What does not constitute an Office of profit?

  • Articles 102 and 191themselves clarify that “a person shall not be deemed to hold an office of profit under the government of India or the government of any state by reason only that he is a minister”.
  • The Parliament (Prevention of Disqualification) Act, 1959, lists the offices whose occupants will not attract disqualification.
  • Similarly, States have passed their own laws enumerating posts that do not invite disqualification a state of affairs that has contributed to the confusion and sharpened disputes about what exactly an office of profit is.
  • The Administrative reforms commission has suggested that all offices in purely advisory bodies where the experience, insights and expertise of a legislator would be inputs in governmental policy, shall not be treated as OoP, irrespective of the remuneration and perks associated with it.

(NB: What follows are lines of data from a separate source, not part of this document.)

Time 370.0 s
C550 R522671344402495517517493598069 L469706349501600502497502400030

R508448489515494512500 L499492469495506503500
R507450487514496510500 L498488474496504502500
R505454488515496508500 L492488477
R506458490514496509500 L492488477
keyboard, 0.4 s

Reducing confusion and bringing clarity on the matter of Office of profit

  • As office of profit issue brings the question of disqualification of MPs, the Representation of people’s act should be duly amended to determine such cases objectively. It will negate the need of multiple laws to deal with disqualification separately as is being done in many states.
  • Parliamentary joint committee on office of profit have also suggested office of profit parameters like remuneration, executive, judicial or legislative powers, whether the office wields influence or power by way of patronage etc
  • The 2nd Administrative Reforms Commission (ARC) has held that all offices involving executive decision making and control of public funds shall be treated as OoP and no legislator shall hold such offices.
  • The 2nd ARC has also suggested that all offices in purely advisory bodies where the experience, insights and expertise of a legislator would be inputs in governmental policy, shall not be treated as OoP, irrespective of the remuneration and perks associated with it
  • The National Commission to Review the Working of the Constitution recommended that the Constitution should be suitably amended to empower the Election Commission to identify which offices should be deemed to be offices of profit and which not.
  • In England, at the time of creation of an office, it is determined and mentioned whether it constitutes an office of profit. India can take cue from such a practice where the complexities of disqualification and judicial intervention can be reduced.

Lawmakers should amicably make discussions to specify the criteria for office of profit. It should involve consultative process with feedback from the Election commission of India, judiciary and political experts. It is essential to revisit the laws on disqualification and Office of profit in order to avoid conflict of interests, for MPs and MLA’s to discharge duties honestly, ensure separation of powers and strengthen the democracy overall.

Learning Aid



Practice Question

President recently rejected Election Commission’s petition to disqualify Delhi MLAs in office of profit case. What is office of profit and how is it determined? Examine on how frequent cases of office of profit can be objectively determined.